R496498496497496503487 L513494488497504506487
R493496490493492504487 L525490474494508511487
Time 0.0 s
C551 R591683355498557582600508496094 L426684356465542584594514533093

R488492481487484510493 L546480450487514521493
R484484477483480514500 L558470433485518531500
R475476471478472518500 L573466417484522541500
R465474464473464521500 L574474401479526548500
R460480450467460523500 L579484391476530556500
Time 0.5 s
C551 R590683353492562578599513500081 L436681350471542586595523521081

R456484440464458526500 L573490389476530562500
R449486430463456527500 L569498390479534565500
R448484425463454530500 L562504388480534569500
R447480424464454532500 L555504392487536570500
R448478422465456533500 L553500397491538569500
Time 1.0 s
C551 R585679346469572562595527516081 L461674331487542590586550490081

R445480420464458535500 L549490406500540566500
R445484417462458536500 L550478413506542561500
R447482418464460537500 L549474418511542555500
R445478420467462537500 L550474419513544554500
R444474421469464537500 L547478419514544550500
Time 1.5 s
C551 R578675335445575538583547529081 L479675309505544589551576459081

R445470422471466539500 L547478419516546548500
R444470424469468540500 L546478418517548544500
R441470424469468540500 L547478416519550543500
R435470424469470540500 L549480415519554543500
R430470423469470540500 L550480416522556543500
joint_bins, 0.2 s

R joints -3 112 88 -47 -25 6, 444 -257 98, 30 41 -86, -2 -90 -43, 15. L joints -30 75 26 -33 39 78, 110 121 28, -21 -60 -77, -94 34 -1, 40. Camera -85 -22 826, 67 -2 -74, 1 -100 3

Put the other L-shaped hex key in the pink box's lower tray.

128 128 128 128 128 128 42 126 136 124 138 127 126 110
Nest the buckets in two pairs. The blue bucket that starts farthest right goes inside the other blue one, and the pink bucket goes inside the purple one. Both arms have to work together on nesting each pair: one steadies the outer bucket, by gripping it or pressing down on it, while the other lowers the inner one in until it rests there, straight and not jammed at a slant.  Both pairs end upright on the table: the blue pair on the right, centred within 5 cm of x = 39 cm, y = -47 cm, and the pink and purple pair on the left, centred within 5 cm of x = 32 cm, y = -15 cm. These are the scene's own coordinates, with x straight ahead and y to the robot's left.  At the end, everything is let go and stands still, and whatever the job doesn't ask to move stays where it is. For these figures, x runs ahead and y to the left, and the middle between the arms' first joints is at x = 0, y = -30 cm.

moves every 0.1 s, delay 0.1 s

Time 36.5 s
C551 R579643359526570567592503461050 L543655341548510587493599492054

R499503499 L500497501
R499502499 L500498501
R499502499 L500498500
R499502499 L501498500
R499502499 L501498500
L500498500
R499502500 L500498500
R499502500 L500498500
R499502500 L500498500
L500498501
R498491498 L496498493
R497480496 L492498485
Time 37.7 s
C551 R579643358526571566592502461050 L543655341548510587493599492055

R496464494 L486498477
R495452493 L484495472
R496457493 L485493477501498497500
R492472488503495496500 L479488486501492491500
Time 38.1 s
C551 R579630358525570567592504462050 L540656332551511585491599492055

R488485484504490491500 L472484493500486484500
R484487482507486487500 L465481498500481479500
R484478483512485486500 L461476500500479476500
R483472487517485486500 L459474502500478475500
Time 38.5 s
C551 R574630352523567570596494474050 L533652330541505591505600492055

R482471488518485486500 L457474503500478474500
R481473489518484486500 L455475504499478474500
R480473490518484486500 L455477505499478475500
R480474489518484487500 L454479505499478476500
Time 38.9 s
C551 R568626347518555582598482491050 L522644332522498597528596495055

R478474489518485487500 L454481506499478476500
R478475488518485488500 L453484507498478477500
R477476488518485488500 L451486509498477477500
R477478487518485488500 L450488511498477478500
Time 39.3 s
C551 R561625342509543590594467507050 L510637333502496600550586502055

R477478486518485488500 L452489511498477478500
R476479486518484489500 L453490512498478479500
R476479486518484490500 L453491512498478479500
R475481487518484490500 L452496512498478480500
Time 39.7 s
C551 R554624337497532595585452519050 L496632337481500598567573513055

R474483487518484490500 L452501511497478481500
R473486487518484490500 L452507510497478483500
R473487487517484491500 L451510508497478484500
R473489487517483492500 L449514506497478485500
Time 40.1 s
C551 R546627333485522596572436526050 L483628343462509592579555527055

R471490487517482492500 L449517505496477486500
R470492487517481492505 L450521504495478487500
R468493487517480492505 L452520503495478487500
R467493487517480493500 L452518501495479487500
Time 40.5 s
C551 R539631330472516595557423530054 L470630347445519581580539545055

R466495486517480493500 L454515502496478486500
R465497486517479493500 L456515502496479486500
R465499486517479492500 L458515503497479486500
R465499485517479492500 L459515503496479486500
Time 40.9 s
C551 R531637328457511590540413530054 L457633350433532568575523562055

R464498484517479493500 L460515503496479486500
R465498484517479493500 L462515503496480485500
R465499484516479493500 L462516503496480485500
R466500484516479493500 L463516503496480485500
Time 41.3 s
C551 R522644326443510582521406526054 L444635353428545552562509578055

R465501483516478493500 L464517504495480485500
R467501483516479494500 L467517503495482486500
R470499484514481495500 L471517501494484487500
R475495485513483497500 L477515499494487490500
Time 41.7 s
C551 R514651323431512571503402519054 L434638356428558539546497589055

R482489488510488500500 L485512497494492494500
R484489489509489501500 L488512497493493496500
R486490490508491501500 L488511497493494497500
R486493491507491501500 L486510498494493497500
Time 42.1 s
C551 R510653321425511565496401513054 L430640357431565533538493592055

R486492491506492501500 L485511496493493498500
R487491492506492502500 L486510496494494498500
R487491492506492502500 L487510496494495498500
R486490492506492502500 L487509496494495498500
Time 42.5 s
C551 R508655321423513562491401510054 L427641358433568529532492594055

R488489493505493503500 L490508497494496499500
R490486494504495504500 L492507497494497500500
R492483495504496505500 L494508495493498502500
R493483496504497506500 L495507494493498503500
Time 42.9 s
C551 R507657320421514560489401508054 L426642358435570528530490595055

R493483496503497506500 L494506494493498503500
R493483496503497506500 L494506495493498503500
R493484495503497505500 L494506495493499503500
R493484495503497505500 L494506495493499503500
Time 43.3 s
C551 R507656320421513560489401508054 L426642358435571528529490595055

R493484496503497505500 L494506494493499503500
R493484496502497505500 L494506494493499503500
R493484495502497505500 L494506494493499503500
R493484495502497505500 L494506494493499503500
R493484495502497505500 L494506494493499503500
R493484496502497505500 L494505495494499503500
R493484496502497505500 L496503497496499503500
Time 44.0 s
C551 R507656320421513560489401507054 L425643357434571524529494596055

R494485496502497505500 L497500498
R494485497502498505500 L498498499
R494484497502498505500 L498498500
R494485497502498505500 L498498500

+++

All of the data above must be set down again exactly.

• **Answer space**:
R496498496497496503487 L513494488497504506487
R493496490493492504487 L525490474494508511487
Time 0.0 s
C551 R591683355498557582600508496094 L426684356465542584594514533093

R488492481487484510493 L546480450487514521493
R484484477483480514500 L558470433485518531500
R475476471478472518500 L573466417484522541500
R465474464473464521500 L574474401479526548500
R460480450467460523500 L579484391476530556500
Time 0.5 s
C551 R590683353492562578599513500081 L436681350471542586595523521081

R456484440464458526500 L573490389476530562500
R449486430463456527500 L569498390479534565500
R448484425463454530500 L562504388480534569500
R447480424464454532500 L555504392487536570500
R448478422465456533500 L553500397491538569500
Time 1.0 s
C551 R585679346469572562595527516081 L461674331487542590586550490081

R445480420464458535500 L549490406500540566500
R445484417462458536500 L550478413506542561500
R447482418464460537500 L549474418511542555500
R445478420467462537500 L550474419513544554500
R444474421469464537500 L547478419514544550500
Time 1.5 s
C551 R578675335445575538583547529081 L479675309505544589551576459081

R445470422471466539500 L547478419516546548500
R444470424469468540500 L546478418517548544500
R441470424469468540500 L547478416519550543500
R435470424469470540500 L549480415519554543500
R430470423469470540500 L550480416522556543500
joint_bins, 0.2 s

R joints -3 112 88 -47 -25 6, 444 -257 98, 30 41 -86, -2 -90 -43, 15. L joints -30 75 26 -33 39 78, 110 121 28, -21 -60 -77, -94 34 -1, 40. Camera -85 -22 826, 67 -2 -74, 1 -100 3

Put the other L-shaped hex key in the pink box's lower tray.

128 128 128 128 128 128 42 126 136 124 138 127 126 110
Nest the buckets in two pairs. The blue bucket that starts farthest right goes inside the other blue one, and the pink bucket goes inside the purple one. Both arms have to work together on nesting each pair: one steadies the outer bucket, by gripping it or pressing down on it, while the other lowers the inner one in until it rests there, straight and not jammed at a slant.  Both pairs end upright on the table: the blue pair on the right, centred within 5 cm of x = 39 cm, y = -47 cm, and the pink and purple pair on the left, centred within 5 cm of x = 32 cm, y = -15 cm. These are the scene's own coordinates, with x straight ahead and y to the robot's left.  At the end, everything is let go and stands still, and whatever the job doesn't ask to move stays where it is. For these figures, x runs ahead and y to the left, and the middle between the arms' first joints is at x = 0, y = -30 cm.

moves every 0.1 s, delay 0.1 s

Time 36.5 s
C551 R579643359526570567592503461050 L543655341548510587493599492054

R499503499 L500497501
R499502499 L500498501
R499502499 L500498500
R499502499 L501498500
R499502499 L501498500
L500498500
R499502500 L500498500
R499502500 L500498500
R499502500 L500498500
L500498501
R498491498 L496498493
R497480496 L492498485
Time 37.7 s
C551 R579643358526571566592502461050 L543655341548510587493599492055

R496464494 L486498477
R495452493 L484495472
R496457493 L485493477501498497500
R492472488503495496500 L479488486501492491500
Time 38.1 s
C551 R579630358525570567592504462050 L540656332551511585491599492055

R488485484504490491500 L472484493500486484500
R484487482507486487500 L465481498500481479500
R484478483512485486500 L461476500500479476500
R483472487517485486500 L459474502500478475500
Time 38.5 s
C551 R574630352523567570596494474050 L533652330541505591505600492055

R482471488518485486500 L457474503500478474500
R481473489518484486500 L455475504499478474500
R480473490518484486500 L455477505499478475500
R480474489518484487500 L454479505499478476500
Time 38.9 s
C551 R568626347518555582598482491050 L522644332522498597528596495055

R478474489518485487500 L454481506499478476500
R478475488518485488500 L453484507498478477500
R477476488518485488500 L451486509498477477500
R477478487518485488500 L450488511498477478500
Time 39.3 s
C551 R561625342509543590594467507050 L510637333502496600550586502055

R477478486518485488500 L452489511498477478500
R476479486518484489500 L453490512498478479500
R476479486518484490500 L453491512498478479500
R475481487518484490500 L452496512498478480500
Time 39.7 s
C551 R554624337497532595585452519050 L496632337481500598567573513055

R474483487518484490500 L452501511497478481500
R473486487518484490500 L452507510497478483500
R473487487517484491500 L451510508497478484500
R473489487517483492500 L449514506497478485500
Time 40.1 s
C551 R546627333485522596572436526050 L483628343462509592579555527055

R471490487517482492500 L449517505496477486500
R470492487517481492505 L450521504495478487500
R468493487517480492505 L452520503495478487500
R467493487517480493500 L452518501495479487500
Time 40.5 s
C551 R539631330472516595557423530054 L470630347445519581580539545055

R466495486517480493500 L454515502496478486500
R465497486517479493500 L456515502496479486500
R465499486517479492500 L458515503497479486500
R465499485517479492500 L459515503496479486500
Time 40.9 s
C551 R531637328457511590540413530054 L457633350433532568575523562055

R464498484517479493500 L460515503496479486500
R465498484517479493500 L462515503496480485500
R465499484516479493500 L462516503496480485500
R466500484516479493500 L463516503496480485500
Time 41.3 s
C551 R522644326443510582521406526054 L444635353428545552562509578055

R465501483516478493500 L464517504495480485500
R467501483516479494500 L467517503495482486500
R470499484514481495500 L471517501494484487500
R475495485513483497500 L477515499494487490500
Time 41.7 s
C551 R514651323431512571503402519054 L434638356428558539546497589055

R482489488510488500500 L485512497494492494500
R484489489509489501500 L488512497493493496500
R486490490508491501500 L488511497493494497500
R486493491507491501500 L486510498494493497500
Time 42.1 s
C551 R510653321425511565496401513054 L430640357431565533538493592055

R486492491506492501500 L485511496493493498500
R487491492506492502500 L486510496494494498500
R487491492506492502500 L487510496494495498500
R486490492506492502500 L487509496494495498500
Time 42.5 s
C551 R508655321423513562491401510054 L427641358433568529532492594055

R488489493505493503500 L490508497494496499500
R490486494504495504500 L492507497494497500500
R492483495504496505500 L494508495493498502500
R493483496504497506500 L495507494493498503500
Time 42.9 s
C551 R507657320421514560489401508054 L426642358435570528530490595055

R493483496503497506500 L494506494493498503500
R493483496503497506500 L494506495493498503500
R493484495503497505500 L494506495493499503500
R493484495503497505500 L494506495493499503500
Time 43.3 s
C551 R507656320421513560489401508054 L426642358435571528529490595055

R493484496503497505500 L494506494493499503500
R493484496502497505500 L494506494493499503500
R493484495502497505500 L494506494493499503500
R493484495502497505500 L494506494493499503500
R493484495502497505500 L494506494493499503500
R493484496502497505500 L494505495494499503500
R493484496502497505500 L496503497496499503500
Time 44.0 s
C551 R507656320421513560489401507054 L425643357434571524529494596055

R494485496502497505500 L497500498
R494485497502498505500 L498498499
R494484497502498505500 L498498500
R494485497502498505500 L498498500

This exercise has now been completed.